The RWP is a comprehensive system of care for PHIV. It provides primary medical care and other support for PHIV without health insurance. In the United States, more than half of PHIV receive services through the Ryan White HIV/AIDS Program each year. 31 The RWP services include outpatient/ambulatory health services, oral health care, other professional services (legal services and permanency planning), food bank, medical transportation (in the form of vouchers), mental health services, medical case management (including treatment adherence), health insurance premium and cost sharing assistance, local AIDS pharmaceutical assistance, substance abuse care and services (both outpatient and residential), and outreach services.
Predictor variables
We selected sociodemographic, clinical, and behavioral variables based on evidence from the literature and completeness of information in the data set. 13 –24 All characteristics were parameterized as categorical variables and refer to the year 2016. Age was categorized as 18–24, 25–39, and ≥40 years. All other variables were binary and included sex assigned at birth (male/female), homelessness (yes/no), race (black/white or other), transgender (yes/no), Hispanic ethnicity (yes/no), alcohol/drug use resulting in any problem in patients daily activity or legal issue or hazardous situation (referred as problematic alcohol/drug use in this article) (yes/no), self-reported feelings of depression or anxiety (yes/no), patient getting the food he/she needs (yes/no), patient had CDC (Centers for Diseases Control and Prevention)-defined AIDS as of 2016 (yes/no), patient virally suppressed in 2016 based on the last viral load laboratory test in 2016 (yes/no), patient had access to transportation for health care/dental/social service appointments (yes/no), patient had a history of injection drug use (IDU; yes/no), and federal poverty level (FPL) <100% (yes/no). FPL <100% in 2016 was defined as having a household income less than $11,880 for a single person. 32 We defined problematic alcohol/drug use as having any of the following. (a) Has alcohol/drug use resulted in legal problems, (b) Has alcohol/drug use resulted in hazardous situation, and (c) Is your alcohol/drug use preventing you from carrying out your daily activities?
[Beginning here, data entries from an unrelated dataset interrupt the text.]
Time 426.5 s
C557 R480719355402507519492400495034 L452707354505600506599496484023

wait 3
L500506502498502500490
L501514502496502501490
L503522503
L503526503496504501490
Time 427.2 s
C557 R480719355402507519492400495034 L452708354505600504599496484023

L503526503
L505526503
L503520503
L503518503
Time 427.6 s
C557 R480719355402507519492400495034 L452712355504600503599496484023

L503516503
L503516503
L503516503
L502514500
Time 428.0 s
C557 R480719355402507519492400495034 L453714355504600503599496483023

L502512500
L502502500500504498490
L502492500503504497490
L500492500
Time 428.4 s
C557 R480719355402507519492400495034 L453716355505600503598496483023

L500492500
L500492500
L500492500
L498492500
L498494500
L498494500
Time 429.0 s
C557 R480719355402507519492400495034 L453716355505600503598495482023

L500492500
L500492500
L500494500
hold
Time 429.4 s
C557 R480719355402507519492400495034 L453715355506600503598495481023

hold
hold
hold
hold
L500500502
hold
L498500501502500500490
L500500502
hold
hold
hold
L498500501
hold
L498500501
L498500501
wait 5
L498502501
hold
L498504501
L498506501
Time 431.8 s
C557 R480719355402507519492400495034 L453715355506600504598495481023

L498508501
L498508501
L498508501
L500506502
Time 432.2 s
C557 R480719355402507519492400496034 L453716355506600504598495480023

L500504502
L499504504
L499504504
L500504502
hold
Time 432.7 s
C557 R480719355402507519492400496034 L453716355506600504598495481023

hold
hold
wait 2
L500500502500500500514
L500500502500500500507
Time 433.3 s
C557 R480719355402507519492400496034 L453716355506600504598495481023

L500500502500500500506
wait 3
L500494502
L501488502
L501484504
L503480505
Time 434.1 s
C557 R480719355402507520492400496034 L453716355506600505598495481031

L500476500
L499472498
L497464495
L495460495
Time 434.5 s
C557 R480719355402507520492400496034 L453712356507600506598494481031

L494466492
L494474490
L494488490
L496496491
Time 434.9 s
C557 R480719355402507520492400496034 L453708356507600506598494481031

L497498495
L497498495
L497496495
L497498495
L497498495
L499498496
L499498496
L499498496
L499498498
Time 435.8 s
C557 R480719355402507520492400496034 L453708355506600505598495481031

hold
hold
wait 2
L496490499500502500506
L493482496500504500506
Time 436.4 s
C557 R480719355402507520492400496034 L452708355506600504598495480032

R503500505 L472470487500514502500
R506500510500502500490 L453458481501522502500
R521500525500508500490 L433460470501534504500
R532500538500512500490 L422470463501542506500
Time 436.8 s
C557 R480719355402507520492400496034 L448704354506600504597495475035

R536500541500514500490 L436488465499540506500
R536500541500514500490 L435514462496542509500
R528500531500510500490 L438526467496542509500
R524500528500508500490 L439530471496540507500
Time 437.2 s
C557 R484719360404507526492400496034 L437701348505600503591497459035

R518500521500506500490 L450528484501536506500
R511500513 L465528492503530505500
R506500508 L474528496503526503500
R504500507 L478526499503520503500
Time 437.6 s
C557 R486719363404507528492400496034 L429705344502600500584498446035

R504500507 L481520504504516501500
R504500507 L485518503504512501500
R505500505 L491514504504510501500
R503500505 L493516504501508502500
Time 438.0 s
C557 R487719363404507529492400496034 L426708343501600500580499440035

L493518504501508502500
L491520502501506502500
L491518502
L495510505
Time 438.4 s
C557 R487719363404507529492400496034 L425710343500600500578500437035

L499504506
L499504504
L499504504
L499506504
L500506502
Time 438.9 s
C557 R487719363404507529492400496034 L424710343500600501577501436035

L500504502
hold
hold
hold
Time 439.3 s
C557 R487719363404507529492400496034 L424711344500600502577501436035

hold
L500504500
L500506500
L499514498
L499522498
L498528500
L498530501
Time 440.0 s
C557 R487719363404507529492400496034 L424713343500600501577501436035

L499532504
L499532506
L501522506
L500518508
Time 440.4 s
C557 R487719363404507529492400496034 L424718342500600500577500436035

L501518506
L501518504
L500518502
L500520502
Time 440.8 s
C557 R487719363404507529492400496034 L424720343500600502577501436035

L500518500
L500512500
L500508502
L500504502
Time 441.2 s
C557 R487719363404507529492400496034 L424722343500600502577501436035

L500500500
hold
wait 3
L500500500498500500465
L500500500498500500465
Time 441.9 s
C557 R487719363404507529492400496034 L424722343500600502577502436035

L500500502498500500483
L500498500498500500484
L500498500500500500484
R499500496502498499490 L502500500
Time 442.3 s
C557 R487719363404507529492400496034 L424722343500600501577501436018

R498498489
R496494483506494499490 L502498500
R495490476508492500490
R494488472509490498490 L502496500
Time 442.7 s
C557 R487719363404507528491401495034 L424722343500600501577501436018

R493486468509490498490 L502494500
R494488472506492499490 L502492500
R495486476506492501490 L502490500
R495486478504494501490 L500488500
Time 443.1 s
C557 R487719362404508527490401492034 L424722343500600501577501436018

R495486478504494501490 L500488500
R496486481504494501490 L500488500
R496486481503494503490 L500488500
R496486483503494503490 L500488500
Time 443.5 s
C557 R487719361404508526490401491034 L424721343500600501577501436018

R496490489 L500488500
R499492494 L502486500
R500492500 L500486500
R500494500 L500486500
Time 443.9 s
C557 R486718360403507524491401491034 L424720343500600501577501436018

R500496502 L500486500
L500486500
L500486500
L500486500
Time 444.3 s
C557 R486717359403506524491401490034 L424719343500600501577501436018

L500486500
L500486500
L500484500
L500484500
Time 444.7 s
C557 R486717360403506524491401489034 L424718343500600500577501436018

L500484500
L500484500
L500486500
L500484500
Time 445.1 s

All predictor variables were obtained from the patient intake assessment (information collected at the time of entry into the RWP Part A/MAI), comprehensive health assessment (biannual assessment of all RWP Part A/MAI patients), or laboratory data.
Outcome
The outcome, viral suppression, was a binary variable, and nonviral suppression was defined as having viral load ≥200 copies/mL in the last viral load measurement in 2017. 33
Inclusion and exclusion criteria
We included PHIV who were in care in 2016 and 2017 and who had a comprehensive health assessment in 2016. Comprehensive health assessment is a health and social needs assessment of RWP patients that is completed every 6 months to determine plan of care and needs for referrals to other services. Patients who were younger than 18 years in January 2016, died in 2016 or 2017, had no comprehensive health assessment in 2016, or were out-of-network referrals in 2016 or 2017 were excluded. Out-of-network referrals are people who were referred to the RWP from a non-RWP provider. Patients whose case was closed because of moving to another state/county, financial ineligibility, or incarceration for greater than 6 months during 2016 or 2017 were also excluded.
Analysis
First, we conducted bivariate analysis to assess the association between each predictor variable and the outcome and estimated crude odds ratio (OR). All variables associated with nonviral suppression at p < 0.1 in the bivariate analysis were included in the initial logistic regression model. With stepwise backward elimination, we retained only significant factors (p < 0.05) in the final model. 34
We assessed calibration using calibration plots by dividing subjects into deciles of risk according to their model predictions, and the observed nonviral suppression levels among the subjects. Each decile was plotted against the average predicted probability of nonviral suppression and compared with the 45° line (perfect calibration). 35 The ability of the prediction model to distinguish events versus nonevents (discrimination) was measured by the concordance statistic or C-statistic (which is equal to the area under the receiver operating characteristic curve). 35
We assessed internal validity with a bootstrapping procedure, extracting 1000 samples with replacement, of the same size as the original data set (n = 6492). 36,37 For each sample, we used the same procedure that was used on the original data set (stepwise backward logistic regression model). Then we calculated optimism by comparing the final model performance (C-statistic) between the bootstrap samples and the original data. The bootstrap-corrected C-statistic was computed by subtracting the optimism from the original C-statistic. 34
Risk score development
We aimed to develop a simple risk score tool that could be easily assessed in a variety of settings to identify PHIV who are at risk of not achieving viral suppression after a year of being in care. After obtaining the beta-coefficients from the final logistic regression model, the scores for each predictor were determined by multiplying each beta-coefficient by 10 and rounding to the nearest integer. 34,38
The total risk score was calculated by adding the scores for all existing risk factors. To develop an easily interpretable method to classify patients according to the risk of not achieving viral suppression, we divided the risk score into three strata (by placing cut-points at the 25th and 75th percentiles of the model's total risk score distribution). We also calculated the sensitivity, specificity, positive predictive value, and negative predictive value for a range of potential cutoff points. All statistical analyses were performed using SAS software version 9.4 (SAS Institute, Cary, NC). This study was approved by the Florida International University Institutional Review Board.
Results
Of the 8014 PHIV who were in care in the RWP Part A/MAI in 2016 in Miami-Dade County, 1522 (19.0%) were excluded for various reasons (Fig. 1); 571 of whom were not in care in 2017. Of the 6492 PHIV in the final data set, 606 (9.4%) were not virally suppressed in 2017.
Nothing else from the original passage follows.